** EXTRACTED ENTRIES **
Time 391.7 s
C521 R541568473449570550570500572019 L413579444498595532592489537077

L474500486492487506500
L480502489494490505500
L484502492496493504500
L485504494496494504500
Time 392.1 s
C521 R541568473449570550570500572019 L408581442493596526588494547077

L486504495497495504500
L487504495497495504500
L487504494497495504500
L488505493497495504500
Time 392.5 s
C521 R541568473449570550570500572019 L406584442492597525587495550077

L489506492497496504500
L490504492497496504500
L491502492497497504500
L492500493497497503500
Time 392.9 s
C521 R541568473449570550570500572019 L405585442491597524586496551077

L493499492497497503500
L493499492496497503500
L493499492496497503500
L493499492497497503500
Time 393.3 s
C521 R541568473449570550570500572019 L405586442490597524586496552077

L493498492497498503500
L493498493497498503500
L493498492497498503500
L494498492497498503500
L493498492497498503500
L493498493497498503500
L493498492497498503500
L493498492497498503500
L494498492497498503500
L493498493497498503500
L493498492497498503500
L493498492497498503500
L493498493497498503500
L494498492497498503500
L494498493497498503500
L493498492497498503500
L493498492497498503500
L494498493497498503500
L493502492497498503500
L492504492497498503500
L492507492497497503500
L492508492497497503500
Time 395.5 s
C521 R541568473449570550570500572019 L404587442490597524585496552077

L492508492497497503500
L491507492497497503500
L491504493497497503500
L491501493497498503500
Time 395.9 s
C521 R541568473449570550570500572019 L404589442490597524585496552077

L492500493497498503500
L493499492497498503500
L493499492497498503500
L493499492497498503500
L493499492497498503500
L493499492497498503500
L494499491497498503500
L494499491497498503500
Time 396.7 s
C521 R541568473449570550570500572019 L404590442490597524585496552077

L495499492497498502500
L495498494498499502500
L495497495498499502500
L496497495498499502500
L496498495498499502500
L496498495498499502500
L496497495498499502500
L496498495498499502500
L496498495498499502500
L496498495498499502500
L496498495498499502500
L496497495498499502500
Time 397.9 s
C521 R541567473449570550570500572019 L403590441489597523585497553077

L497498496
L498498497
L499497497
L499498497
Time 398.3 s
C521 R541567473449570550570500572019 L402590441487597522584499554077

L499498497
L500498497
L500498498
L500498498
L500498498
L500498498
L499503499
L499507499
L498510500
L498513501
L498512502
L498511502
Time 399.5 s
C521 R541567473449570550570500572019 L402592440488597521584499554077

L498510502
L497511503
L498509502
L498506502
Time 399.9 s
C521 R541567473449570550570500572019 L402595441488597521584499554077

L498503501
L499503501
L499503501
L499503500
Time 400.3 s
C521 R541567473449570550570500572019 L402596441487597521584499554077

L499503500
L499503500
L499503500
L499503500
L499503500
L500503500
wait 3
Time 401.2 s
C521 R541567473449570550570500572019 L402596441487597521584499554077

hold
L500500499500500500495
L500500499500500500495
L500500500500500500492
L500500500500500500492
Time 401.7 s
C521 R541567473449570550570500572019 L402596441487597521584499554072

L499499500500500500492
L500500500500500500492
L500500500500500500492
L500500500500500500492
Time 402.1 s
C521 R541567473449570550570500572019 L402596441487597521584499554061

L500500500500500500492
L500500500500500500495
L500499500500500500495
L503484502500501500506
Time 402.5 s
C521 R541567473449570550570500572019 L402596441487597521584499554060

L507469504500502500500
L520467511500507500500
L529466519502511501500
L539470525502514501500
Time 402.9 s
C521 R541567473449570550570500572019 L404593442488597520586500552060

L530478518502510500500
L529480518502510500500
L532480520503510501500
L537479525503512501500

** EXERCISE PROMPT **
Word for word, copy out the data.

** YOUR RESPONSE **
Time 391.7 s
C521 R541568473449570550570500572019 L413579444498595532592489537077

L474500486492487506500
L480502489494490505500
L484502492496493504500
L485504494496494504500
Time 392.1 s
C521 R541568473449570550570500572019 L408581442493596526588494547077

L486504495497495504500
L487504495497495504500
L487504494497495504500
L488505493497495504500
Time 392.5 s
C521 R541568473449570550570500572019 L406584442492597525587495550077

L489506492497496504500
L490504492497496504500
L491502492497497504500
L492500493497497503500
Time 392.9 s
C521 R541568473449570550570500572019 L405585442491597524586496551077

L493499492497497503500
L493499492496497503500
L493499492496497503500
L493499492497497503500
Time 393.3 s
C521 R541568473449570550570500572019 L405586442490597524586496552077

L493498492497498503500
L493498493497498503500
L493498492497498503500
L494498492497498503500
L493498492497498503500
L493498493497498503500
L493498492497498503500
L493498492497498503500
L494498492497498503500
L493498493497498503500
L493498492497498503500
L493498492497498503500
L493498493497498503500
L494498492497498503500
L494498493497498503500
L493498492497498503500
L493498492497498503500
L494498493497498503500
L493502492497498503500
L492504492497498503500
L492507492497497503500
L492508492497497503500
Time 395.5 s
C521 R541568473449570550570500572019 L404587442490597524585496552077

L492508492497497503500
L491507492497497503500
L491504493497497503500
L491501493497498503500
Time 395.9 s
C521 R541568473449570550570500572019 L404589442490597524585496552077

L492500493497498503500
L493499492497498503500
L493499492497498503500
L493499492497498503500
L493499492497498503500
L493499492497498503500
L494499491497498503500
L494499491497498503500
Time 396.7 s
C521 R541568473449570550570500572019 L404590442490597524585496552077

L495499492497498502500
L495498494498499502500
L495497495498499502500
L496497495498499502500
L496498495498499502500
L496498495498499502500
L496497495498499502500
L496498495498499502500
L496498495498499502500
L496498495498499502500
L496498495498499502500
L496497495498499502500
Time 397.9 s
C521 R541567473449570550570500572019 L403590441489597523585497553077

L497498496
L498498497
L499497497
L499498497
Time 398.3 s
C521 R541567473449570550570500572019 L402590441487597522584499554077

L499498497
L500498497
L500498498
L500498498
L500498498
L500498498
L499503499
L499507499
L498510500
L498513501
L498512502
L498511502
Time 399.5 s
C521 R541567473449570550570500572019 L402592440488597521584499554077

L498510502
L497511503
L498509502
L498506502
Time 399.9 s
C521 R541567473449570550570500572019 L402595441488597521584499554077

L498503501
L499503501
L499503501
L499503500
Time 400.3 s
C521 R541567473449570550570500572019 L402596441487597521584499554077

L499503500
L499503500
L499503500
L499503500
L499503500
L500503500
wait 3
Time 401.2 s
C521 R541567473449570550570500572019 L402596441487597521584499554077

hold
L500500499500500500495
L500500499500500500495
L500500500500500500492
L500500500500500500492
Time 401.7 s
C521 R541567473449570550570500572019 L402596441487597521584499554072

L499499500500500500492
L500500500500500500492
L500500500500500500492
L500500500500500500492
Time 402.1 s
C521 R541567473449570550570500572019 L402596441487597521584499554061

L500500500500500500492
L500500500500500500495
L500499500500500500495
L503484502500501500506
Time 402.5 s
C521 R541567473449570550570500572019 L402596441487597521584499554060

L507469504500502500500
L520467511500507500500
L529466519502511501500
L539470525502514501500
Time 402.9 s
C521 R541567473449570550570500572019 L404593442488597520586500552060

L530478518502510500500
L529480518502510500500
L532480520503510501500
L537479525503512501500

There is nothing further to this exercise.